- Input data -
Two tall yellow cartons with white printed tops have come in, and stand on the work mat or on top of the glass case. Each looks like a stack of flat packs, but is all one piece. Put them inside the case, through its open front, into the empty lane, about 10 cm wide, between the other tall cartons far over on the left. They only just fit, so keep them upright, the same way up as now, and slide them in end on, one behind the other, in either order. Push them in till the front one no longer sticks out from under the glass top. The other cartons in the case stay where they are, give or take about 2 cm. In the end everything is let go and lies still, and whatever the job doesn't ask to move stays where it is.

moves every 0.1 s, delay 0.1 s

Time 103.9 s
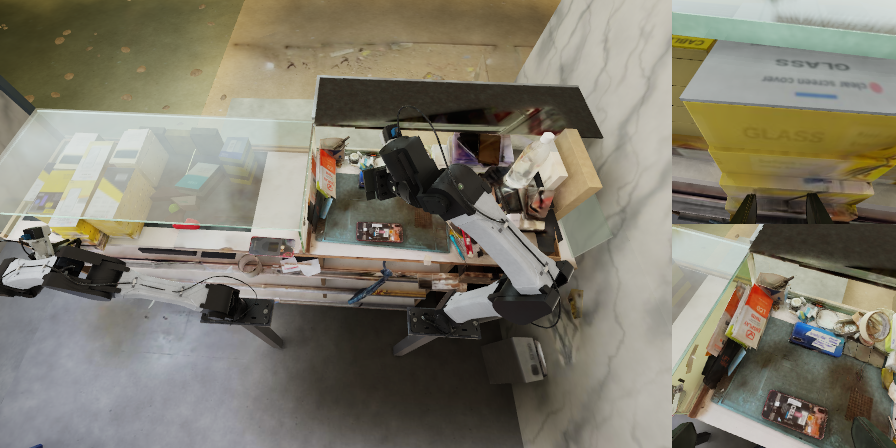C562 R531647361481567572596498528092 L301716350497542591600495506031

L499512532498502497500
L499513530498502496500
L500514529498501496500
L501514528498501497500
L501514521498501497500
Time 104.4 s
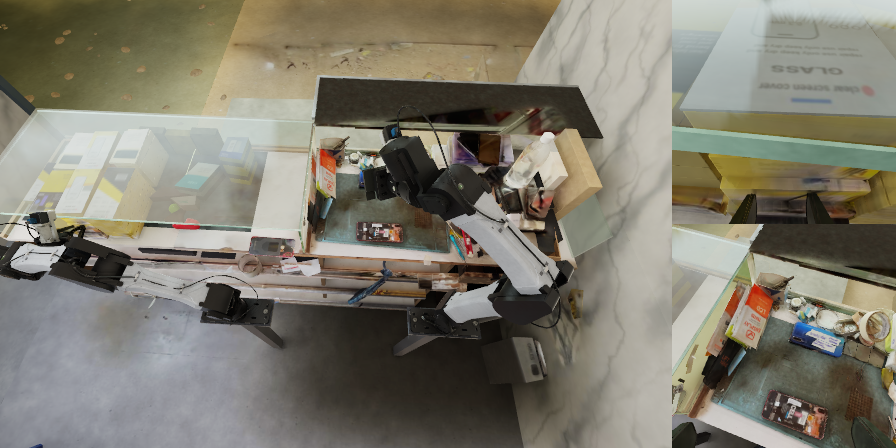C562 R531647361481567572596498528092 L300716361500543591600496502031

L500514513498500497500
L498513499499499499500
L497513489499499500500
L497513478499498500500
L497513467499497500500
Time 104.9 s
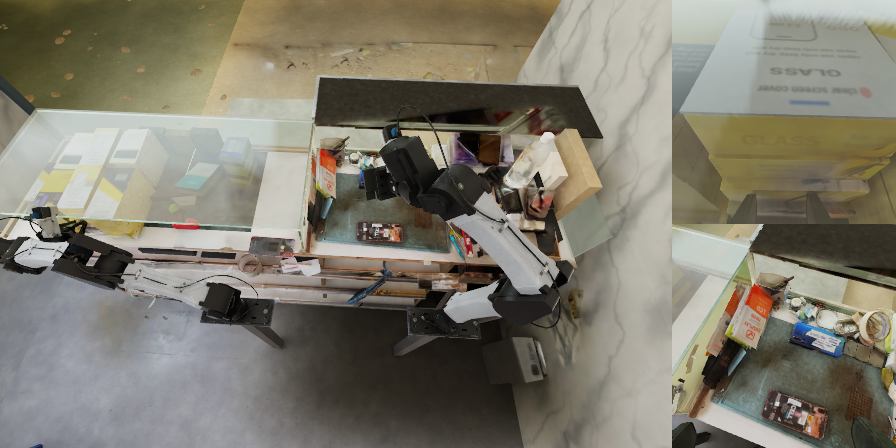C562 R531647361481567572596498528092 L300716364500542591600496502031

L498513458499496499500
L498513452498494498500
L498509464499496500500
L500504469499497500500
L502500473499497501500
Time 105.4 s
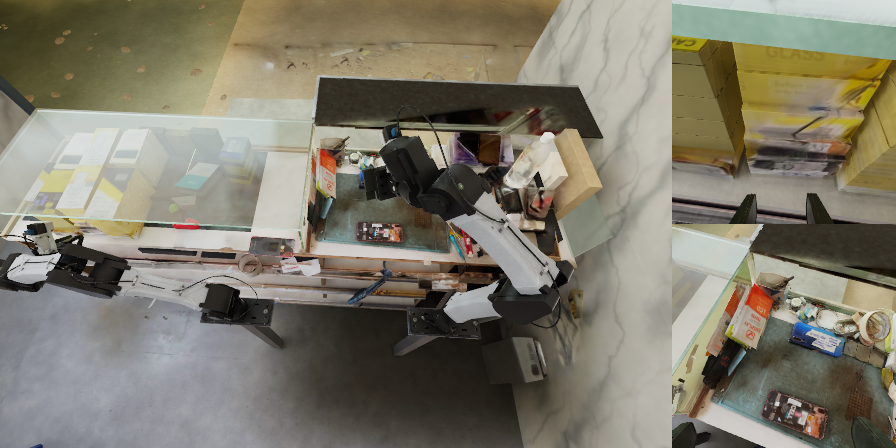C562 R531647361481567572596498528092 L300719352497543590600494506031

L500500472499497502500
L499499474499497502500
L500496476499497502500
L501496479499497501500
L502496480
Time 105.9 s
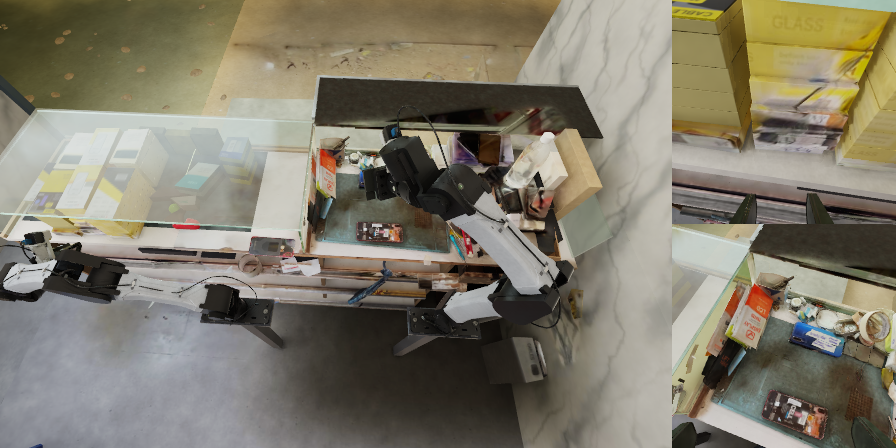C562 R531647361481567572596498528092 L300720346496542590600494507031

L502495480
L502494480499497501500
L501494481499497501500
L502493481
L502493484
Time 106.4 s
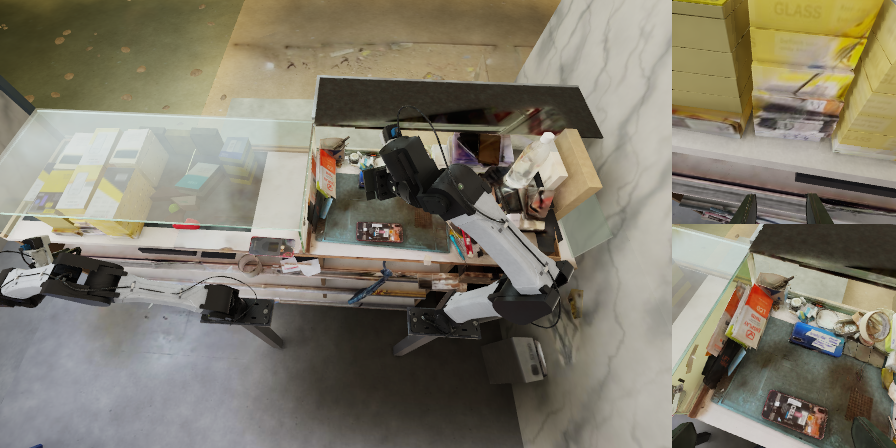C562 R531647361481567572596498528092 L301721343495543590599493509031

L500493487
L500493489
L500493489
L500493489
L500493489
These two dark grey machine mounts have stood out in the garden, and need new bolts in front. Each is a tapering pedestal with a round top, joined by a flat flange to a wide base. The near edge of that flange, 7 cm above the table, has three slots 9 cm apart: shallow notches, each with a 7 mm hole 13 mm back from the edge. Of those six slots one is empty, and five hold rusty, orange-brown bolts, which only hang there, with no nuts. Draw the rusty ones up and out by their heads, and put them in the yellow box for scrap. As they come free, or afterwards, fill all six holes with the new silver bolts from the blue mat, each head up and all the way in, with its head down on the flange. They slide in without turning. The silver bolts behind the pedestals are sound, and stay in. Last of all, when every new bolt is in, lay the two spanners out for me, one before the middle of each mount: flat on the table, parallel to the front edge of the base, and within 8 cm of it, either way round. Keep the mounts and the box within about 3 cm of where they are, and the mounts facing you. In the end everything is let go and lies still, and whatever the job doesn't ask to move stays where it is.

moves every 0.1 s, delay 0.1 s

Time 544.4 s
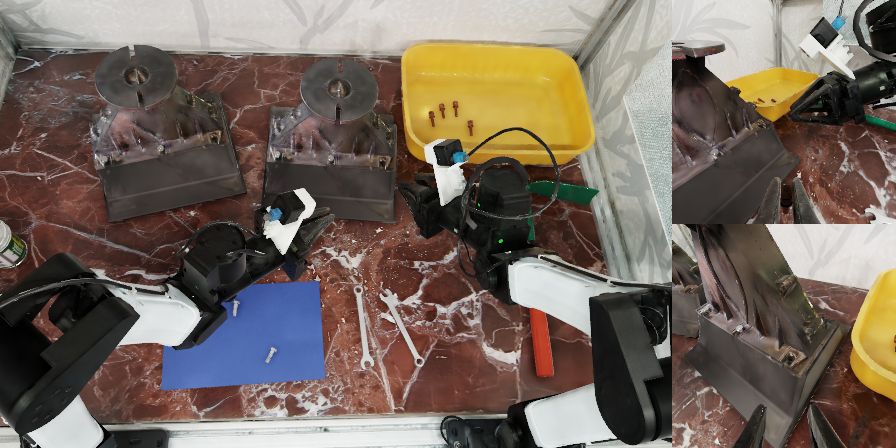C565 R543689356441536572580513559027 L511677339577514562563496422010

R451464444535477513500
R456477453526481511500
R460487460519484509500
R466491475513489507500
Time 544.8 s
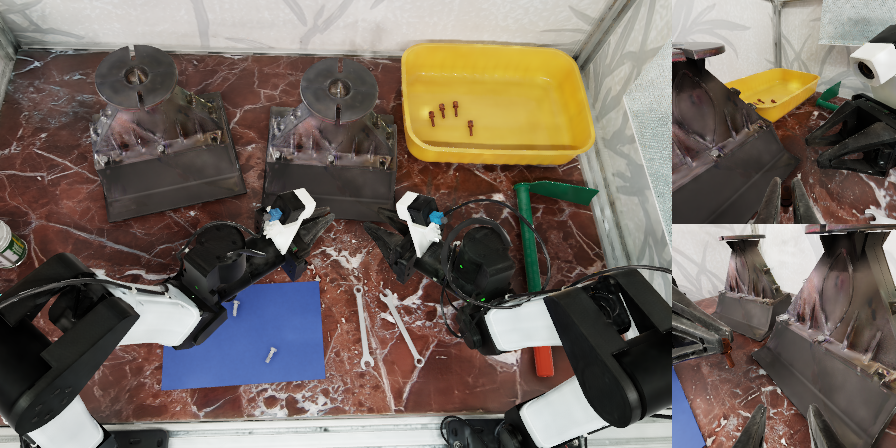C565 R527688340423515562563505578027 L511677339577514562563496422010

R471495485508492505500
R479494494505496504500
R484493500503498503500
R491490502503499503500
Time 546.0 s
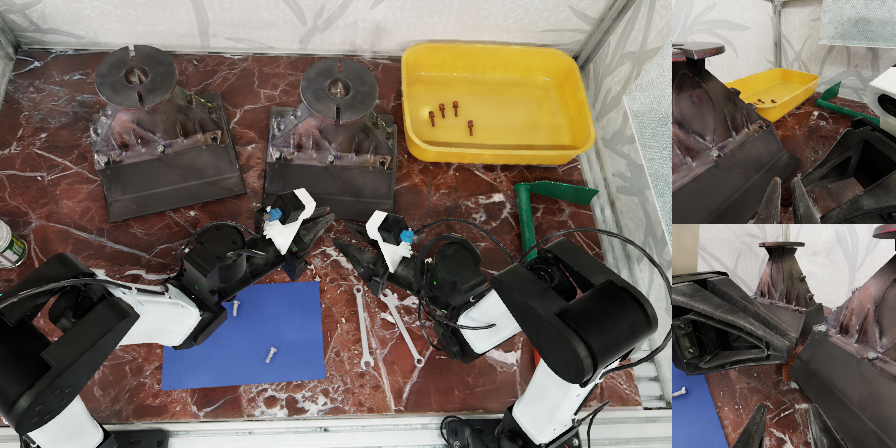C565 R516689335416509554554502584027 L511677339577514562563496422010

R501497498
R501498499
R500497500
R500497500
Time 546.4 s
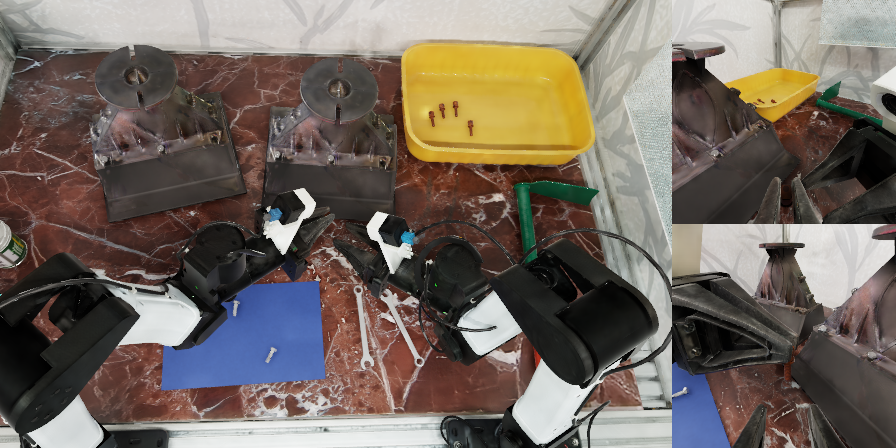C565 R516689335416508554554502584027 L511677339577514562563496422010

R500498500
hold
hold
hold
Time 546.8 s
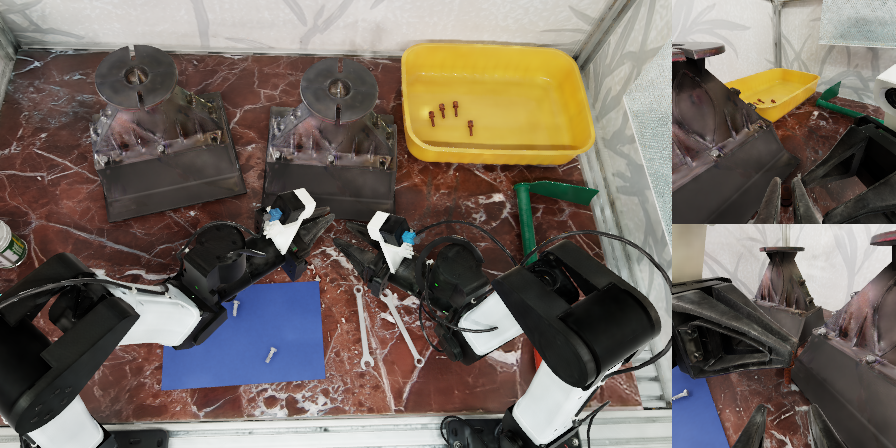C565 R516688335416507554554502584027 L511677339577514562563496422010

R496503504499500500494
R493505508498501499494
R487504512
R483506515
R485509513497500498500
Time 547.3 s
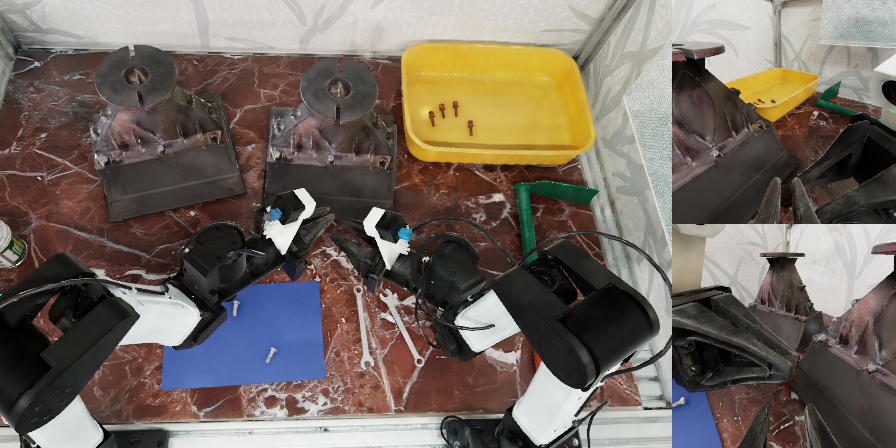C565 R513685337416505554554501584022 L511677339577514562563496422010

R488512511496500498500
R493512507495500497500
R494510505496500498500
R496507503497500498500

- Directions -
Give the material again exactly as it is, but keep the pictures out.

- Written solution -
Two tall yellow cartons with white printed tops have come in, and stand on the work mat or on top of the glass case. Each looks like a stack of flat packs, but is all one piece. Put them inside the case, through its open front, into the empty lane, about 10 cm wide, between the other tall cartons far over on the left. They only just fit, so keep them upright, the same way up as now, and slide them in end on, one behind the other, in either order. Push them in till the front one no longer sticks out from under the glass top. The other cartons in the case stay where they are, give or take about 2 cm. In the end everything is let go and lies still, and whatever the job doesn't ask to move stays where it is.

moves every 0.1 s, delay 0.1 s

Time 103.9 s
C562 R531647361481567572596498528092 L301716350497542591600495506031

L499512532498502497500
L499513530498502496500
L500514529498501496500
L501514528498501497500
L501514521498501497500
Time 104.4 s
C562 R531647361481567572596498528092 L300716361500543591600496502031

L500514513498500497500
L498513499499499499500
L497513489499499500500
L497513478499498500500
L497513467499497500500
Time 104.9 s
C562 R531647361481567572596498528092 L300716364500542591600496502031

L498513458499496499500
L498513452498494498500
L498509464499496500500
L500504469499497500500
L502500473499497501500
Time 105.4 s
C562 R531647361481567572596498528092 L300719352497543590600494506031

L500500472499497502500
L499499474499497502500
L500496476499497502500
L501496479499497501500
L502496480
Time 105.9 s
C562 R531647361481567572596498528092 L300720346496542590600494507031

L502495480
L502494480499497501500
L501494481499497501500
L502493481
L502493484
Time 106.4 s
C562 R531647361481567572596498528092 L301721343495543590599493509031

L500493487
L500493489
L500493489
L500493489
L500493489
These two dark grey machine mounts have stood out in the garden, and need new bolts in front. Each is a tapering pedestal with a round top, joined by a flat flange to a wide base. The near edge of that flange, 7 cm above the table, has three slots 9 cm apart: shallow notches, each with a 7 mm hole 13 mm back from the edge. Of those six slots one is empty, and five hold rusty, orange-brown bolts, which only hang there, with no nuts. Draw the rusty ones up and out by their heads, and put them in the yellow box for scrap. As they come free, or afterwards, fill all six holes with the new silver bolts from the blue mat, each head up and all the way in, with its head down on the flange. They slide in without turning. The silver bolts behind the pedestals are sound, and stay in. Last of all, when every new bolt is in, lay the two spanners out for me, one before the middle of each mount: flat on the table, parallel to the front edge of the base, and within 8 cm of it, either way round. Keep the mounts and the box within about 3 cm of where they are, and the mounts facing you. In the end everything is let go and lies still, and whatever the job doesn't ask to move stays where it is.

moves every 0.1 s, delay 0.1 s

Time 544.4 s
C565 R543689356441536572580513559027 L511677339577514562563496422010

R451464444535477513500
R456477453526481511500
R460487460519484509500
R466491475513489507500
Time 544.8 s
C565 R527688340423515562563505578027 L511677339577514562563496422010

R471495485508492505500
R479494494505496504500
R484493500503498503500
R491490502503499503500
Time 546.0 s
C565 R516689335416509554554502584027 L511677339577514562563496422010

R501497498
R501498499
R500497500
R500497500
Time 546.4 s
C565 R516689335416508554554502584027 L511677339577514562563496422010

R500498500
hold
hold
hold
Time 546.8 s
C565 R516688335416507554554502584027 L511677339577514562563496422010

R496503504499500500494
R493505508498501499494
R487504512
R483506515
R485509513497500498500
Time 547.3 s
C565 R513685337416505554554501584022 L511677339577514562563496422010

R488512511496500498500
R493512507495500497500
R494510505496500498500
R496507503497500498500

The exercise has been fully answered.